Department of Radiation Oncology, University of Michigan, Ann Arbor, MI, USA.
Department of Biostatistics, University of Michigan, Ann Arbor, MI, USA.
Lancet Oncol. 2021 Mar;22(3):402-410. doi: 10.1016/S1470-2045(20)30730-0.
The international Intermediate Clinical Endpoints in Cancer of the Prostate working group has established metastasis-free survival as a surrogate for overall survival in localised prostate cancer based on the findings of 19 predominantly radiotherapy-based trials. We sought to comprehensively assess aggregate trial-level performance of commonly reported intermediate clinical endpoints across all randomised trials in localised prostate cancer.
For this meta-analysis, we searched PubMed for all trials in localised or biochemically recurrent prostate cancer published between Jan 1, 1970, and Jan 15, 2020. Eligible trials had to be randomised, therapeutic, reporting overall survival and at least one intermediate clinical endpoint, and with a sample size of at least 70 participants. Trials of metastatic disease were excluded. Intermediate clinical endpoints included biochemical failure, local failure, distant metastases, biochemical failure-free survival, progression-free survival, and metastasis-free survival. Candidacy for surrogacy was assessed using the second condition of the meta-analytical approach (ie, correlation of the treatment effect of the intermediate clinical endpoint and overall survival), using R weighted by the inverse variance of the log intermediate clinical endpoint hazard ratio. The intermediate clinical endpoint was deemed to be a surrogate for overall survival if R was 0·7 or greater.

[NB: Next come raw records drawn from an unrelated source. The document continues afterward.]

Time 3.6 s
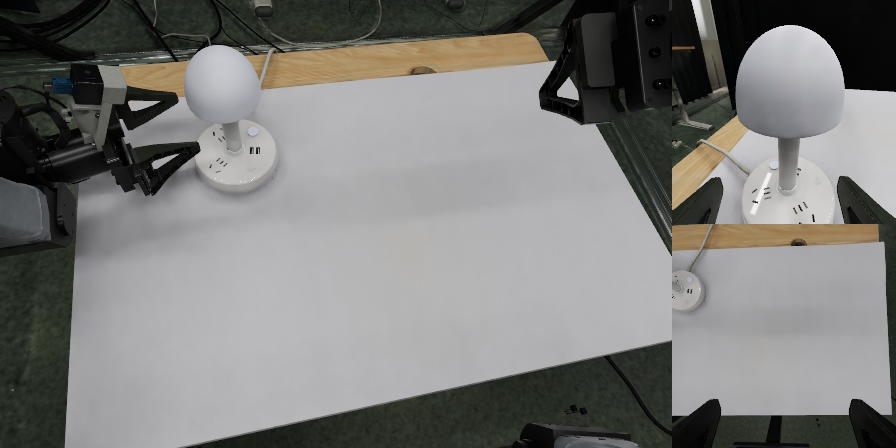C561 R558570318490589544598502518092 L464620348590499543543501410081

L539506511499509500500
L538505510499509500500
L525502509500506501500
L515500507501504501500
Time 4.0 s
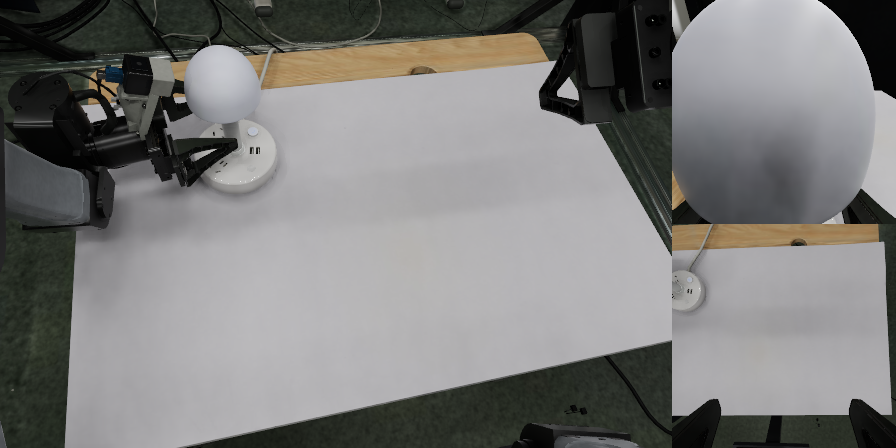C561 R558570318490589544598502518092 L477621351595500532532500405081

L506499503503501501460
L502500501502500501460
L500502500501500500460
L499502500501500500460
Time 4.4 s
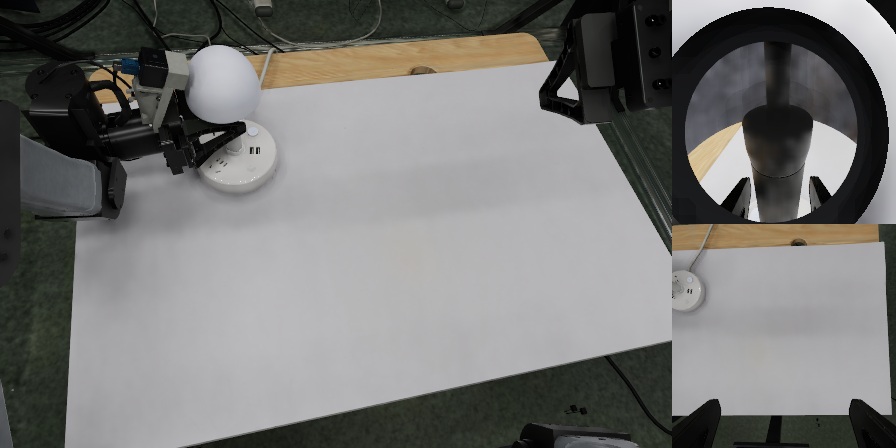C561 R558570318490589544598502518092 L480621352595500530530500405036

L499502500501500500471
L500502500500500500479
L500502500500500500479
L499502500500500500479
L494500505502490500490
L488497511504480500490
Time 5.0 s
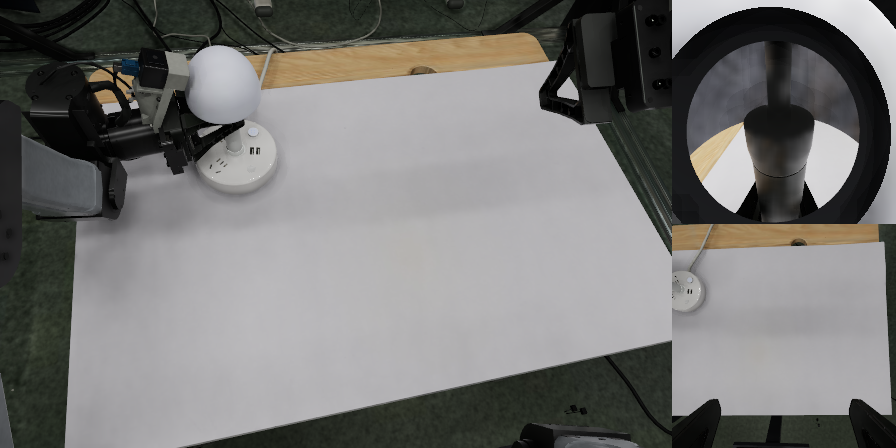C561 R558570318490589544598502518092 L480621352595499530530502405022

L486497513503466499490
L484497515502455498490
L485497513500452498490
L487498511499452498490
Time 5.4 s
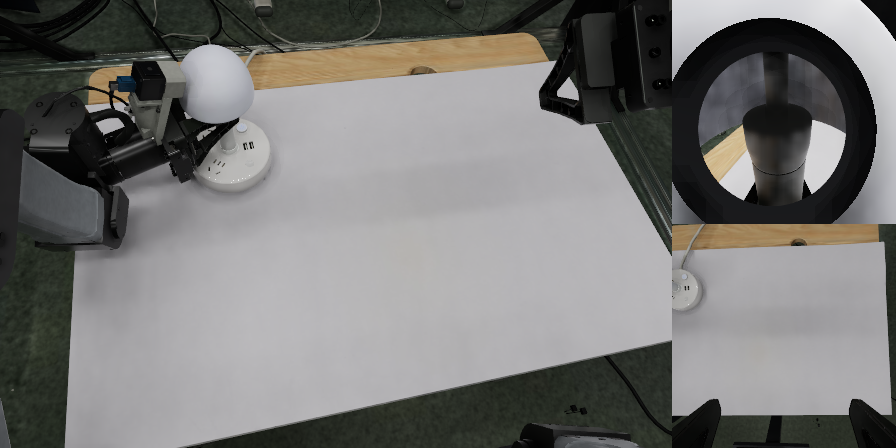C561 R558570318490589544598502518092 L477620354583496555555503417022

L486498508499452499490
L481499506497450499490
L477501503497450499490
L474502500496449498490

75 trials (53 631 patients) were included in our analysis. Median follow-up was 9·1 years (IQR 5·7-10·6). Biochemical failure (R 0·38 [95% CI 0·11-0·64]), biochemical failure-free survival (R 0·12 [0·0030-0·33]), biochemical failure and clinical failure (R 0·28 [0·0045-0·65]), and local failure (R 0·085 [0·00-0·37]) correlated poorly with overall survival. Progression-free survival (R 0·46 [95% CI 0·22-0·67]) showed moderate correlation with overall survival, and metastasis-free survival (R 0·78 [0·59-0·89]) correlated strongly.
Intermediate clinical endpoints based on biochemical and local failure did not meet the second condition of the meta-analytical approach and are not surrogate endpoints for overall survival in localised prostate cancer. Our findings validate metastasis-free survival as the only identified surrogate endpoint for overall survival to date.
Prostate Cancer Foundation and National Institutes of Health.
国际前列腺癌临床终点工作组已经确定无转移生存是局部前列腺癌的总生存的替代终点,这是基于 19 项主要基于放疗的试验的结果。我们试图全面评估局部前列腺癌所有随机试验中常用中间临床终点的综合试验水平表现。
在这项荟萃分析中,我们在 1970 年 1 月 1 日至 2020 年 1 月 15 日期间,在 PubMed 上搜索了所有局部或生化复发前列腺癌的试验。合格的试验必须是随机的、治疗性的,报告总生存和至少一个中间临床终点,并且样本量至少为 70 例。排除转移性疾病的试验。中间临床终点包括生化失败、局部失败、远处转移、生化失败无进展生存、无进展生存和无转移生存。使用中间临床终点对数风险比的倒数加权的 R 值评估替代关系的第二个条件(即中间临床终点与总生存的治疗效果的相关性),以确定候选替代关系。如果 R 值为 0.7 或更大,则认为中间临床终点是总生存的替代终点。
我们的分析纳入了 75 项试验(53631 例患者)。中位随访时间为 9.1 年(IQR 5.7-10.6)。生化失败(R 0.38 [95%CI 0.11-0.64])、生化失败无进展生存(R 0.12 [0.0030-0.33])、生化失败和临床失败(R 0.28 [0.0045-0.65])和局部失败(R 0.085 [0.00-0.37])与总生存相关性较差。无进展生存(R 0.46 [95%CI 0.22-0.67])与总生存呈中度相关,而无转移生存(R 0.78 [0.59-0.89])与总生存呈高度相关。
基于生化和局部失败的中间临床终点不符合荟萃分析方法的第二个条件,不能作为局部前列腺癌的总生存替代终点。我们的发现验证了无转移生存是迄今为止唯一确定的总生存替代终点。
前列腺癌基金会和美国国立卫生研究院。